Posted: 1245599054000
Classification: Obituary
Surnames: Zaldívar, Mendoza ,Salazar,Oñate

ZALDÍVAR, JUAN DE (ca. 1570-1598). Juan de Zaldívar, Spanish soldier and explorer, was born on the mining frontier of northern Mexico about 1570. His parents were Vicente de Zaldívar, the elder, and Magdalena de Mendoza y Salazar. The Zaldívar and Oñate families of Zacatecas were charter members of a "silver aristocracy" that had discovered and developed mines at Zacatecas in the late 1540s. Over time, these families had entered into such complex marriage alliances that Juan de Oñate, the future colonizer of New Mexico, was both uncle and second cousin of Juan de Zaldívar and his brother, Vicente de Zaldívar, the younger. The Spanish crown granted Juan de Oñate a contract to settle New Mexico in September 1595, and he began the immediate recruitment of military officers and civilian settlers. The future governor chose his young kinsman, Juan de Zaldívar, as his maestre de campo and second in command. Circumstances beyond Oñate's control delayed final approval by the king's agent of preparations for the expedition until January 1598. From Santa Bárbara, situated near the headwaters of the Río Conchos in southern Chihuahua, Oñate's expedition advanced on a direct route to the Rio Grande, where it arrived, to the southeast of the site of modern Ciudad Juárez, on April 30. Continuing upriver, Oñate arrived at "El Paso," the ford in the river, on May 4. Accompanied by Juan de Zaldívar, Oñate spent several days on both banks of the river acquiring provisions and calming the fear of nearby Indians.
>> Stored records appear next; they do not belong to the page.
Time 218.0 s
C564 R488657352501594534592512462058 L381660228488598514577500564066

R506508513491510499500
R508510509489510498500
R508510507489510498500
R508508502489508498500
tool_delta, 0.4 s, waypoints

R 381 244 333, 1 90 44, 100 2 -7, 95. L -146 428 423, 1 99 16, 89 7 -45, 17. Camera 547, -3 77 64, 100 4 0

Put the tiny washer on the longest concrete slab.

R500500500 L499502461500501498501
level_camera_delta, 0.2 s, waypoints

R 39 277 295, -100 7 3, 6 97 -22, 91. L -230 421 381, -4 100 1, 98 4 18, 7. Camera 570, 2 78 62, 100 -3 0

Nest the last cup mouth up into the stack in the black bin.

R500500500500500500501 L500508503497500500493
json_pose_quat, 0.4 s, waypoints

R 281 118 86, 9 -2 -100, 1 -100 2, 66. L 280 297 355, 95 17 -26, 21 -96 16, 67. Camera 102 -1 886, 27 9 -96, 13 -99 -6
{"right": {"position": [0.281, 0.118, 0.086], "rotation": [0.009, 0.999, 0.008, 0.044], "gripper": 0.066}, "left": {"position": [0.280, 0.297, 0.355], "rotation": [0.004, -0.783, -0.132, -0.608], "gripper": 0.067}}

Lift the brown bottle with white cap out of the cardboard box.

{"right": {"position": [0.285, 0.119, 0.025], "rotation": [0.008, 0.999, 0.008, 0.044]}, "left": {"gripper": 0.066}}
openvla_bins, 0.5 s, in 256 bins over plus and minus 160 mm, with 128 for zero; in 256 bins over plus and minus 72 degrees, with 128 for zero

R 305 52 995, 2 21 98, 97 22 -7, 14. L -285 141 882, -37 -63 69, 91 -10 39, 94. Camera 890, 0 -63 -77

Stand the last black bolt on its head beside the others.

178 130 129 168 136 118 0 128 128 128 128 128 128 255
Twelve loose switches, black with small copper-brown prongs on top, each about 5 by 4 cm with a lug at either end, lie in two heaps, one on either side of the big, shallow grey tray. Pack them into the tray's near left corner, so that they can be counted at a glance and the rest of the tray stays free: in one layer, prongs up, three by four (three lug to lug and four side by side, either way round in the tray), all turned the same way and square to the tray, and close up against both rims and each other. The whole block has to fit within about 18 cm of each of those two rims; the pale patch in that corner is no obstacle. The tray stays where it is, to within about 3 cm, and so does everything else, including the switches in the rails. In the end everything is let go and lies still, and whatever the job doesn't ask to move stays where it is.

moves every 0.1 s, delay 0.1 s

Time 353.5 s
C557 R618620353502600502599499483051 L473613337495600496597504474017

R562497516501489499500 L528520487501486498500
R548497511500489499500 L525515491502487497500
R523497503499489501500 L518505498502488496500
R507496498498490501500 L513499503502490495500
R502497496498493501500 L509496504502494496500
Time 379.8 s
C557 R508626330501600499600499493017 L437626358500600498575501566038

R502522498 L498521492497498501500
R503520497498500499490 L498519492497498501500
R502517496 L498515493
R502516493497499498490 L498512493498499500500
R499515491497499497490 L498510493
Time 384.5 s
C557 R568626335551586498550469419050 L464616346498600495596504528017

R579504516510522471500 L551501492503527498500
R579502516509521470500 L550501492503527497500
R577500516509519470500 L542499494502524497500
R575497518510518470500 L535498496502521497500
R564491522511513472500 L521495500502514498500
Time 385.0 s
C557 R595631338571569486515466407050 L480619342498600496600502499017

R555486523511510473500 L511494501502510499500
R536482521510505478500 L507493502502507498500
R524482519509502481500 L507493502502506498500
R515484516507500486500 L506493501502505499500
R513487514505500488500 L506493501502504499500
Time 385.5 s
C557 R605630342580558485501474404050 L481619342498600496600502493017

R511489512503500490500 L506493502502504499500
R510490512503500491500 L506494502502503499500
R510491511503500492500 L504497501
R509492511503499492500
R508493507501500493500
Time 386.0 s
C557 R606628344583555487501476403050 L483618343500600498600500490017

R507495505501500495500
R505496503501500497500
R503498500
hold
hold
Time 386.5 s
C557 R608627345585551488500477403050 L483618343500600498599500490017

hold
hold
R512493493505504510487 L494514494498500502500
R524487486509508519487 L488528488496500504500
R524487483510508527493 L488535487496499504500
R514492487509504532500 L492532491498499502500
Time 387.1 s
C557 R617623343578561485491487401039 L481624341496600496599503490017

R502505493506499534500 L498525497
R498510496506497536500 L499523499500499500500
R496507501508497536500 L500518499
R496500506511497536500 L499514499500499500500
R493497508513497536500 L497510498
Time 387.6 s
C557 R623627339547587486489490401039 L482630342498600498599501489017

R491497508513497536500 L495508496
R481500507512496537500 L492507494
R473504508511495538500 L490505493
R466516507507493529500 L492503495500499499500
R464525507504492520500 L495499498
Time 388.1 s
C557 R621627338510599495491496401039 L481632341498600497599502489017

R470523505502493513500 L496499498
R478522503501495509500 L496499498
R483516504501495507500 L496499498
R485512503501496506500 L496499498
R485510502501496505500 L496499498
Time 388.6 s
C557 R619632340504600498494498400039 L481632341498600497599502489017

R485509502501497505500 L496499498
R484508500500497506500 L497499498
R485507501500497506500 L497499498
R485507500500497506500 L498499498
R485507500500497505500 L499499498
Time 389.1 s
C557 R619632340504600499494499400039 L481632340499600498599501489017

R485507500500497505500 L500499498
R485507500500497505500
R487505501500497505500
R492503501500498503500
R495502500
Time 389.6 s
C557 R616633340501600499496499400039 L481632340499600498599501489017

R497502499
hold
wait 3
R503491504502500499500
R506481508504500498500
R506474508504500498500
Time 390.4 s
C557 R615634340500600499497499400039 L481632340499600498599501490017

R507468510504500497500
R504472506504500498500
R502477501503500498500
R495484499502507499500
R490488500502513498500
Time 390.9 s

By July 11 the Oñate colony had advanced up the Rio Grande to a site north of present Santa Fe, where its members established the first capital at San Juan de los Caballeros. On December 4, 1598, Juan de Zaldívar and twelve other Spaniards died in an Indian revolt atop the great rock at Acoma. The subsequent siege of the sky pueblo by Zaldívar's brother, the trial of the Acomas, and the drastic punishment inflicted upon them was prompted, at least in part, by a desire to avenge the death of Oñate's kinsman and maestre de campo.